On 29.06.2018 16:07, Qu Wenruo wrote:
>
>
> On 2018年06月29日 20:46, David Sterba wrote:
>> On Wed, Jun 27, 2018 at 04:38:24PM +0300, Nikolay Borisov wrote:
>>> EXTENT_BUFFER_DUMMY is an awful name for this flag. Buffers which have
>>> this flag set are not in any way dummy. Rather, they are private in
>>> the sense that are not linked to the global buffer tree. This flag has
>>> subtle implications to the way free_extent_buffer work for example, as
>>> well as controls whether page->mapping->private_lock is held during
>>> extent_buffer release. Pages for a private buffer cannot be under io,
>>> nor can they be written by a 3rd party so taking the lock is
>>> unnecessary.
>>>
>>> Signed-off-by: Nikolay Borisov <nborisov@xxxxxxxx>
>>> ---
>>> fs/btrfs/disk-io.c | 2 +-
>>> fs/btrfs/extent_io.c | 10 +++++-----
>>> fs/btrfs/extent_io.h | 2 +-
>>> 3 files changed, 7 insertions(+), 7 deletions(-)
>>>
>>> diff --git a/fs/btrfs/disk-io.c b/fs/btrfs/disk-io.c
>>> index 8a469f70d5ee..1c655be92690 100644
>>> --- a/fs/btrfs/disk-io.c
>>> +++ b/fs/btrfs/disk-io.c
>>> @@ -4093,7 +4093,7 @@ void btrfs_mark_buffer_dirty(struct extent_buffer *buf)
>>> * enabled. Normal people shouldn't be marking dummy buffers as dirty
>>> * outside of the sanity tests.
>>> */
>>> - if (unlikely(test_bit(EXTENT_BUFFER_DUMMY, &buf->bflags)))

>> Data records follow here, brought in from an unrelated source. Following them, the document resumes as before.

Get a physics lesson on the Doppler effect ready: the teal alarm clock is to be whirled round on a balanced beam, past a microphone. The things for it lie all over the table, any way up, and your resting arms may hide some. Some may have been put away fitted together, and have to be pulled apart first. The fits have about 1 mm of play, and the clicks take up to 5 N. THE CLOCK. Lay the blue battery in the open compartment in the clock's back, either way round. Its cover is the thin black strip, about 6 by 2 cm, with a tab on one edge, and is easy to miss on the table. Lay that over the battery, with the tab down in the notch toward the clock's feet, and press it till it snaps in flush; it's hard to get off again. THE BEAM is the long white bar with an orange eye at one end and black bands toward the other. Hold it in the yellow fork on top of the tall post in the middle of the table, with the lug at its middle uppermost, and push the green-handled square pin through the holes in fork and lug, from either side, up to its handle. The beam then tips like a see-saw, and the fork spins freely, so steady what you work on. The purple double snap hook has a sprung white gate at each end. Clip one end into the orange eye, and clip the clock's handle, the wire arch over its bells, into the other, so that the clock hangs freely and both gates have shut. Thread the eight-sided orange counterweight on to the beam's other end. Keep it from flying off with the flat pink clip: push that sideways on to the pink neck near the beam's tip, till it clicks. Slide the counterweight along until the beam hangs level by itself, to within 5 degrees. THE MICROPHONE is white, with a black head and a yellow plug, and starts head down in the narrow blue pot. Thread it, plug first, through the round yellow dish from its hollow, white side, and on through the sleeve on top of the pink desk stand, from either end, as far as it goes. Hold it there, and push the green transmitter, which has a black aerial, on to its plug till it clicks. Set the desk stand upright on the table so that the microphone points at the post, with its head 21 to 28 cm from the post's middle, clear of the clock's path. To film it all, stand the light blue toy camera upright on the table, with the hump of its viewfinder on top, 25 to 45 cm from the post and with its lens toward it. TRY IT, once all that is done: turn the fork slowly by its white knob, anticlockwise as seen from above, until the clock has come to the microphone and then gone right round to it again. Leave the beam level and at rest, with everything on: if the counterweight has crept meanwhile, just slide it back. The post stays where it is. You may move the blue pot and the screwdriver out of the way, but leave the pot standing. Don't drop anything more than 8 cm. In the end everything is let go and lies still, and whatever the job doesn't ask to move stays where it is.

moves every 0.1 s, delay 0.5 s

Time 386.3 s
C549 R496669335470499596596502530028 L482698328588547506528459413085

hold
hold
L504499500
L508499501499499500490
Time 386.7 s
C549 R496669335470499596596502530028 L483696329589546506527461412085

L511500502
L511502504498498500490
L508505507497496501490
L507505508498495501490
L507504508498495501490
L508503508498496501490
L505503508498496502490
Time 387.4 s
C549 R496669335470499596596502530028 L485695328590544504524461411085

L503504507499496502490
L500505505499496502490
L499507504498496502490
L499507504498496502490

>>> + if (unlikely(test_bit(EXTENT_BUFFER_PRIVATE, &buf->bflags)))
>>
>> This is going to be confusing. There's page Private bit,
>> PAGE_SET_PRIVATE2 and EXTENT_PAGE_PRIVATE, that are somehow logically
>> connected.
>>
>> I'd suggest EXTENT_BUFFER_CLONED or _UNMAPPED as it's created by
>> btrfs_clone_extent_buffer or used in the disconnected way (ie. without
>> the mapping).
>
> UNMAPPED looks good to me.
> (Or ANONYMOUS?)
I'm more leaning towards UNMAPPED at this point.
>
>>
>>> return;
>>> #endif
>>> root = BTRFS_I(buf->pages[0]->mapping->host)->root;
>>> diff --git a/fs/btrfs/extent_io.c b/fs/btrfs/extent_io.c
>>> index 6ac15804bab1..6611207e8e1f 100644
>>> --- a/fs/btrfs/extent_io.c
>>> +++ b/fs/btrfs/extent_io.c
>>> @@ -4642,7 +4642,7 @@ int extent_buffer_under_io(struct extent_buffer *eb)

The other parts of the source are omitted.